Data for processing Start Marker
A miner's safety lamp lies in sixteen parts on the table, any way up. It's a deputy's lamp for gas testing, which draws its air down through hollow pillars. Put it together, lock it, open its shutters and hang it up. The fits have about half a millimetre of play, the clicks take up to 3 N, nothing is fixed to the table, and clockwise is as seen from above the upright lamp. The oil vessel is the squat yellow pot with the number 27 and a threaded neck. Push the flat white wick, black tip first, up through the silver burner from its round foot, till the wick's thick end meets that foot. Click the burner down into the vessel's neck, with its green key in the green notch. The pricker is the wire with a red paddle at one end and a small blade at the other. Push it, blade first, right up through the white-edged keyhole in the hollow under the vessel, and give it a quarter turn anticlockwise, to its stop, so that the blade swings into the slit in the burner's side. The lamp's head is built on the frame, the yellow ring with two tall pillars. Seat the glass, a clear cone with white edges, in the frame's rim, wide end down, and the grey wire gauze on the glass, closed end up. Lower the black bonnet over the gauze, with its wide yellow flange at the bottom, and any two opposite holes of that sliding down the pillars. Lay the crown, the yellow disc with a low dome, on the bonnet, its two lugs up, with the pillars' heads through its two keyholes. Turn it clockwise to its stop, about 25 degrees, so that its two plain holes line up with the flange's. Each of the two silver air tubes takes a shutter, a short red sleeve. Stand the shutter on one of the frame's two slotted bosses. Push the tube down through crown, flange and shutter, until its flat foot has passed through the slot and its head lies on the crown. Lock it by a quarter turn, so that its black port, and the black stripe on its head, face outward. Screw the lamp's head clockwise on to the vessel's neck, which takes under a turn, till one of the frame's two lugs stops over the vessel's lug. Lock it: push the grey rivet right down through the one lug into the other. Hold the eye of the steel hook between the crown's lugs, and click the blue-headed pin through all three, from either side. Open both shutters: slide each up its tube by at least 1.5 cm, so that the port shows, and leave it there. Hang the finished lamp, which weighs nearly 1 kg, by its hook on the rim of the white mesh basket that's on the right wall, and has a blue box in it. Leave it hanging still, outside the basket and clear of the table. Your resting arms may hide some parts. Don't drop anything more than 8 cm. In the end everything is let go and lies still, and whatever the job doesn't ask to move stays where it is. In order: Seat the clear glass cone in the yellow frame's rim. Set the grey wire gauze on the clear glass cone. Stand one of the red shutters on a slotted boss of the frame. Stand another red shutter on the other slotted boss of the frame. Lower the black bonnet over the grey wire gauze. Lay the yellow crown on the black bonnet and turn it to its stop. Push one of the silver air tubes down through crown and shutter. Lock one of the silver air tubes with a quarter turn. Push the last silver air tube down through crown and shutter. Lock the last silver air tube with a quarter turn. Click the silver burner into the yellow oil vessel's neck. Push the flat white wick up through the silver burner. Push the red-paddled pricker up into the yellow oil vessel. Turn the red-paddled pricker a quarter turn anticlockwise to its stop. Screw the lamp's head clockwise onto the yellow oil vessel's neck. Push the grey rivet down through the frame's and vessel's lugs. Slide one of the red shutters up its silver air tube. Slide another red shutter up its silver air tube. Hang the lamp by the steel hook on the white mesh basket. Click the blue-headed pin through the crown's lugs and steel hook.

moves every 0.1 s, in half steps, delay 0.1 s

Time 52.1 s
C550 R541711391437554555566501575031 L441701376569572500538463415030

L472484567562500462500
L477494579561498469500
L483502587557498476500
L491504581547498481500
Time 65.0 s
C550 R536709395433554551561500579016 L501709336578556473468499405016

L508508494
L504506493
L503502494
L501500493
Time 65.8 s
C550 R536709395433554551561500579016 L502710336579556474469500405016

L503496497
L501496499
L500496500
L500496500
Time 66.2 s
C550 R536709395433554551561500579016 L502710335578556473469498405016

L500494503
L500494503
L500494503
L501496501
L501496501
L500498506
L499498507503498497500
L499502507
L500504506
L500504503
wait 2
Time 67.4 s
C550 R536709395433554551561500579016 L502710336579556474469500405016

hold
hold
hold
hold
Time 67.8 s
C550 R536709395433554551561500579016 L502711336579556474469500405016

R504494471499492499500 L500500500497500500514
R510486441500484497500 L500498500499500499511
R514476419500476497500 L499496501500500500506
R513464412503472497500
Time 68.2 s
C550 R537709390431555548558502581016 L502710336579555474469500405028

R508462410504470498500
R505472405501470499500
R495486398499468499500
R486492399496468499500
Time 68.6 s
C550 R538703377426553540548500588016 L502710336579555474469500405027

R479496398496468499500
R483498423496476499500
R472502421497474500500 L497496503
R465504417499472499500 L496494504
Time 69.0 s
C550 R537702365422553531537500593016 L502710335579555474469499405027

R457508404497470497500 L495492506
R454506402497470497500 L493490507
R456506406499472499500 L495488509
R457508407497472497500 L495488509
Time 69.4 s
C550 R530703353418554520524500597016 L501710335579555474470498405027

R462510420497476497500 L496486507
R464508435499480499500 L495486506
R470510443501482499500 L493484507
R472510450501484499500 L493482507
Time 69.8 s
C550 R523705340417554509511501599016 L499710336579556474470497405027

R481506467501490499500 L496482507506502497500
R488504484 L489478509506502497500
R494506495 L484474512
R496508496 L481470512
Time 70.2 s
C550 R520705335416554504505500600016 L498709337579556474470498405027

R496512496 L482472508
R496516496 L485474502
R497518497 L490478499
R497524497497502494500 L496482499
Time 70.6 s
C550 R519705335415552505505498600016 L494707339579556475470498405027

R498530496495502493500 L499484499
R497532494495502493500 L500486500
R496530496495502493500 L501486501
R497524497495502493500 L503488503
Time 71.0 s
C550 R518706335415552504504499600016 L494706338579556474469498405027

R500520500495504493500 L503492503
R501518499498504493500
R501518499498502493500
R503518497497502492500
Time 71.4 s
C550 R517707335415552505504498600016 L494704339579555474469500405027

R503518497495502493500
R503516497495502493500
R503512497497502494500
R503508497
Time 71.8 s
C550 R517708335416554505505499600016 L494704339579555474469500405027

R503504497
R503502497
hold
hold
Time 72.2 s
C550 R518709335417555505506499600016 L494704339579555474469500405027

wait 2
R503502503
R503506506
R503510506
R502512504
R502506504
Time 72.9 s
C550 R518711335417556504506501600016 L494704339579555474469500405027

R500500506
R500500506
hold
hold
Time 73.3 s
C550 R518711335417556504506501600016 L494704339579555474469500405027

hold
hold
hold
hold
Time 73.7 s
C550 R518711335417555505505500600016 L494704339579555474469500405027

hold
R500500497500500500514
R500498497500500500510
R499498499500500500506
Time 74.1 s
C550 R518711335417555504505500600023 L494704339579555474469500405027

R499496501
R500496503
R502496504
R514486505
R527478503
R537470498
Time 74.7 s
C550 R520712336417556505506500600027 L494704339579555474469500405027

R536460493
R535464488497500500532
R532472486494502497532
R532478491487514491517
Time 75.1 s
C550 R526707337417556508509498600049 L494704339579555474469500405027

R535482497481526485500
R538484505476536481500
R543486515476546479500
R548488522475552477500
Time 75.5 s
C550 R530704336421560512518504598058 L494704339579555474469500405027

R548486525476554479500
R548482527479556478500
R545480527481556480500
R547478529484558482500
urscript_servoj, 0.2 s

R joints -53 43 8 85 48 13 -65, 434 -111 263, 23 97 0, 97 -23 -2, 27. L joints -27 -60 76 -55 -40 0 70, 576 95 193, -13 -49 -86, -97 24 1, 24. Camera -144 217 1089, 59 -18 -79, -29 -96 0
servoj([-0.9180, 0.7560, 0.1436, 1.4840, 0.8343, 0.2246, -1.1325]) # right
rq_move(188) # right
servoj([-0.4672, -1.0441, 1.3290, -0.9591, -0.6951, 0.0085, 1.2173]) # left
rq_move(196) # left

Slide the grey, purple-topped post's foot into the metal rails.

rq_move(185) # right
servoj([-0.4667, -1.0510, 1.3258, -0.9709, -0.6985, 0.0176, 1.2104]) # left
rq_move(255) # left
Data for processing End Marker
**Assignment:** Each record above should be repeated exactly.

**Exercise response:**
A miner's safety lamp lies in sixteen parts on the table, any way up. It's a deputy's lamp for gas testing, which draws its air down through hollow pillars. Put it together, lock it, open its shutters and hang it up. The fits have about half a millimetre of play, the clicks take up to 3 N, nothing is fixed to the table, and clockwise is as seen from above the upright lamp. The oil vessel is the squat yellow pot with the number 27 and a threaded neck. Push the flat white wick, black tip first, up through the silver burner from its round foot, till the wick's thick end meets that foot. Click the burner down into the vessel's neck, with its green key in the green notch. The pricker is the wire with a red paddle at one end and a small blade at the other. Push it, blade first, right up through the white-edged keyhole in the hollow under the vessel, and give it a quarter turn anticlockwise, to its stop, so that the blade swings into the slit in the burner's side. The lamp's head is built on the frame, the yellow ring with two tall pillars. Seat the glass, a clear cone with white edges, in the frame's rim, wide end down, and the grey wire gauze on the glass, closed end up. Lower the black bonnet over the gauze, with its wide yellow flange at the bottom, and any two opposite holes of that sliding down the pillars. Lay the crown, the yellow disc with a low dome, on the bonnet, its two lugs up, with the pillars' heads through its two keyholes. Turn it clockwise to its stop, about 25 degrees, so that its two plain holes line up with the flange's. Each of the two silver air tubes takes a shutter, a short red sleeve. Stand the shutter on one of the frame's two slotted bosses. Push the tube down through crown, flange and shutter, until its flat foot has passed through the slot and its head lies on the crown. Lock it by a quarter turn, so that its black port, and the black stripe on its head, face outward. Screw the lamp's head clockwise on to the vessel's neck, which takes under a turn, till one of the frame's two lugs stops over the vessel's lug. Lock it: push the grey rivet right down through the one lug into the other. Hold the eye of the steel hook between the crown's lugs, and click the blue-headed pin through all three, from either side. Open both shutters: slide each up its tube by at least 1.5 cm, so that the port shows, and leave it there. Hang the finished lamp, which weighs nearly 1 kg, by its hook on the rim of the white mesh basket that's on the right wall, and has a blue box in it. Leave it hanging still, outside the basket and clear of the table. Your resting arms may hide some parts. Don't drop anything more than 8 cm. In the end everything is let go and lies still, and whatever the job doesn't ask to move stays where it is. In order: Seat the clear glass cone in the yellow frame's rim. Set the grey wire gauze on the clear glass cone. Stand one of the red shutters on a slotted boss of the frame. Stand another red shutter on the other slotted boss of the frame. Lower the black bonnet over the grey wire gauze. Lay the yellow crown on the black bonnet and turn it to its stop. Push one of the silver air tubes down through crown and shutter. Lock one of the silver air tubes with a quarter turn. Push the last silver air tube down through crown and shutter. Lock the last silver air tube with a quarter turn. Click the silver burner into the yellow oil vessel's neck. Push the flat white wick up through the silver burner. Push the red-paddled pricker up into the yellow oil vessel. Turn the red-paddled pricker a quarter turn anticlockwise to its stop. Screw the lamp's head clockwise onto the yellow oil vessel's neck. Push the grey rivet down through the frame's and vessel's lugs. Slide one of the red shutters up its silver air tube. Slide another red shutter up its silver air tube. Hang the lamp by the steel hook on the white mesh basket. Click the blue-headed pin through the crown's lugs and steel hook.

moves every 0.1 s, in half steps, delay 0.1 s

Time 52.1 s
C550 R541711391437554555566501575031 L441701376569572500538463415030

L472484567562500462500
L477494579561498469500
L483502587557498476500
L491504581547498481500
Time 65.0 s
C550 R536709395433554551561500579016 L501709336578556473468499405016

L508508494
L504506493
L503502494
L501500493
Time 65.8 s
C550 R536709395433554551561500579016 L502710336579556474469500405016

L503496497
L501496499
L500496500
L500496500
Time 66.2 s
C550 R536709395433554551561500579016 L502710335578556473469498405016

L500494503
L500494503
L500494503
L501496501
L501496501
L500498506
L499498507503498497500
L499502507
L500504506
L500504503
wait 2
Time 67.4 s
C550 R536709395433554551561500579016 L502710336579556474469500405016

hold
hold
hold
hold
Time 67.8 s
C550 R536709395433554551561500579016 L502711336579556474469500405016

R504494471499492499500 L500500500497500500514
R510486441500484497500 L500498500499500499511
R514476419500476497500 L499496501500500500506
R513464412503472497500
Time 68.2 s
C550 R537709390431555548558502581016 L502710336579555474469500405028

R508462410504470498500
R505472405501470499500
R495486398499468499500
R486492399496468499500
Time 68.6 s
C550 R538703377426553540548500588016 L502710336579555474469500405027

R479496398496468499500
R483498423496476499500
R472502421497474500500 L497496503
R465504417499472499500 L496494504
Time 69.0 s
C550 R537702365422553531537500593016 L502710335579555474469499405027

R457508404497470497500 L495492506
R454506402497470497500 L493490507
R456506406499472499500 L495488509
R457508407497472497500 L495488509
Time 69.4 s
C550 R530703353418554520524500597016 L501710335579555474470498405027

R462510420497476497500 L496486507
R464508435499480499500 L495486506
R470510443501482499500 L493484507
R472510450501484499500 L493482507
Time 69.8 s
C550 R523705340417554509511501599016 L499710336579556474470497405027

R481506467501490499500 L496482507506502497500
R488504484 L489478509506502497500
R494506495 L484474512
R496508496 L481470512
Time 70.2 s
C550 R520705335416554504505500600016 L498709337579556474470498405027

R496512496 L482472508
R496516496 L485474502
R497518497 L490478499
R497524497497502494500 L496482499
Time 70.6 s
C550 R519705335415552505505498600016 L494707339579556475470498405027

R498530496495502493500 L499484499
R497532494495502493500 L500486500
R496530496495502493500 L501486501
R497524497495502493500 L503488503
Time 71.0 s
C550 R518706335415552504504499600016 L494706338579556474469498405027

R500520500495504493500 L503492503
R501518499498504493500
R501518499498502493500
R503518497497502492500
Time 71.4 s
C550 R517707335415552505504498600016 L494704339579555474469500405027

R503518497495502493500
R503516497495502493500
R503512497497502494500
R503508497
Time 71.8 s
C550 R517708335416554505505499600016 L494704339579555474469500405027

R503504497
R503502497
hold
hold
Time 72.2 s
C550 R518709335417555505506499600016 L494704339579555474469500405027

wait 2
R503502503
R503506506
R503510506
R502512504
R502506504
Time 72.9 s
C550 R518711335417556504506501600016 L494704339579555474469500405027

R500500506
R500500506
hold
hold
Time 73.3 s
C550 R518711335417556504506501600016 L494704339579555474469500405027

hold
hold
hold
hold
Time 73.7 s
C550 R518711335417555505505500600016 L494704339579555474469500405027

hold
R500500497500500500514
R500498497500500500510
R499498499500500500506
Time 74.1 s
C550 R518711335417555504505500600023 L494704339579555474469500405027

R499496501
R500496503
R502496504
R514486505
R527478503
R537470498
Time 74.7 s
C550 R520712336417556505506500600027 L494704339579555474469500405027

R536460493
R535464488497500500532
R532472486494502497532
R532478491487514491517
Time 75.1 s
C550 R526707337417556508509498600049 L494704339579555474469500405027

R535482497481526485500
R538484505476536481500
R543486515476546479500
R548488522475552477500
Time 75.5 s
C550 R530704336421560512518504598058 L494704339579555474469500405027

R548486525476554479500
R548482527479556478500
R545480527481556480500
R547478529484558482500
urscript_servoj, 0.2 s

R joints -53 43 8 85 48 13 -65, 434 -111 263, 23 97 0, 97 -23 -2, 27. L joints -27 -60 76 -55 -40 0 70, 576 95 193, -13 -49 -86, -97 24 1, 24. Camera -144 217 1089, 59 -18 -79, -29 -96 0
servoj([-0.9180, 0.7560, 0.1436, 1.4840, 0.8343, 0.2246, -1.1325]) # right
rq_move(188) # right
servoj([-0.4672, -1.0441, 1.3290, -0.9591, -0.6951, 0.0085, 1.2173]) # left
rq_move(196) # left

Slide the grey, purple-topped post's foot into the metal rails.

rq_move(185) # right
servoj([-0.4667, -1.0510, 1.3258, -0.9709, -0.6985, 0.0176, 1.2104]) # left
rq_move(255) # left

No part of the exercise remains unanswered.